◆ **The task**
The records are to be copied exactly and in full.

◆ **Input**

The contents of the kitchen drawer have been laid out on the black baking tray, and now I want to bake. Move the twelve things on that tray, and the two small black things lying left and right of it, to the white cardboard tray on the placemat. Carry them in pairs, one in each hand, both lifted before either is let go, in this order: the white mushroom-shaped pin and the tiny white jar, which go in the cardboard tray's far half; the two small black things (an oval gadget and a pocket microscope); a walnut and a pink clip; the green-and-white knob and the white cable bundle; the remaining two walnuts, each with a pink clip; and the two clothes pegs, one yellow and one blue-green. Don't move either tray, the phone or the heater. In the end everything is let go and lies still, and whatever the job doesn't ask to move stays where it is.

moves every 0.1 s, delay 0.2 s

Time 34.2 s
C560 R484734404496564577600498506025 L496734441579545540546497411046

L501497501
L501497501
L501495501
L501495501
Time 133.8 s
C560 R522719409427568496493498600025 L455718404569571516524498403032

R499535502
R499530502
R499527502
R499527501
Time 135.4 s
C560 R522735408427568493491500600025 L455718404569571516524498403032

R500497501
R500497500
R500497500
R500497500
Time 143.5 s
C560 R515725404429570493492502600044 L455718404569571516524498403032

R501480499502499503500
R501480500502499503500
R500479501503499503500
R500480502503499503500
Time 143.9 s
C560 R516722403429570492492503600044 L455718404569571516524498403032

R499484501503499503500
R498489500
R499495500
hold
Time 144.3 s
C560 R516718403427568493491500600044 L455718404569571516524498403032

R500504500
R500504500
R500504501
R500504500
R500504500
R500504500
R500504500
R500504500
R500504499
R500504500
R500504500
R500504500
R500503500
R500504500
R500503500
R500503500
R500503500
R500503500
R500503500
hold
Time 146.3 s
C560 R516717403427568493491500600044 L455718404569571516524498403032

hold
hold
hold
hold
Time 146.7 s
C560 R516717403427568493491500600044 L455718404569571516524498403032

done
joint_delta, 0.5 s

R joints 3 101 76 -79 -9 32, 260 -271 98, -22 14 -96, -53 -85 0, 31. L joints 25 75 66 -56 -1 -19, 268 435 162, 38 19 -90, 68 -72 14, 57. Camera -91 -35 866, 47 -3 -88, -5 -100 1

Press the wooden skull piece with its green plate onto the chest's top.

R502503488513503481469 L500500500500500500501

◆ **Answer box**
The contents of the kitchen drawer have been laid out on the black baking tray, and now I want to bake. Move the twelve things on that tray, and the two small black things lying left and right of it, to the white cardboard tray on the placemat. Carry them in pairs, one in each hand, both lifted before either is let go, in this order: the white mushroom-shaped pin and the tiny white jar, which go in the cardboard tray's far half; the two small black things (an oval gadget and a pocket microscope); a walnut and a pink clip; the green-and-white knob and the white cable bundle; the remaining two walnuts, each with a pink clip; and the two clothes pegs, one yellow and one blue-green. Don't move either tray, the phone or the heater. In the end everything is let go and lies still, and whatever the job doesn't ask to move stays where it is.

moves every 0.1 s, delay 0.2 s

Time 34.2 s
C560 R484734404496564577600498506025 L496734441579545540546497411046

L501497501
L501497501
L501495501
L501495501
Time 133.8 s
C560 R522719409427568496493498600025 L455718404569571516524498403032

R499535502
R499530502
R499527502
R499527501
Time 135.4 s
C560 R522735408427568493491500600025 L455718404569571516524498403032

R500497501
R500497500
R500497500
R500497500
Time 143.5 s
C560 R515725404429570493492502600044 L455718404569571516524498403032

R501480499502499503500
R501480500502499503500
R500479501503499503500
R500480502503499503500
Time 143.9 s
C560 R516722403429570492492503600044 L455718404569571516524498403032

R499484501503499503500
R498489500
R499495500
hold
Time 144.3 s
C560 R516718403427568493491500600044 L455718404569571516524498403032

R500504500
R500504500
R500504501
R500504500
R500504500
R500504500
R500504500
R500504500
R500504499
R500504500
R500504500
R500504500
R500503500
R500504500
R500503500
R500503500
R500503500
R500503500
R500503500
hold
Time 146.3 s
C560 R516717403427568493491500600044 L455718404569571516524498403032

hold
hold
hold
hold
Time 146.7 s
C560 R516717403427568493491500600044 L455718404569571516524498403032

done
joint_delta, 0.5 s

R joints 3 101 76 -79 -9 32, 260 -271 98, -22 14 -96, -53 -85 0, 31. L joints 25 75 66 -56 -1 -19, 268 435 162, 38 19 -90, 68 -72 14, 57. Camera -91 -35 866, 47 -3 -88, -5 -100 1

Press the wooden skull piece with its green plate onto the chest's top.

R502503488513503481469 L500500500500500500501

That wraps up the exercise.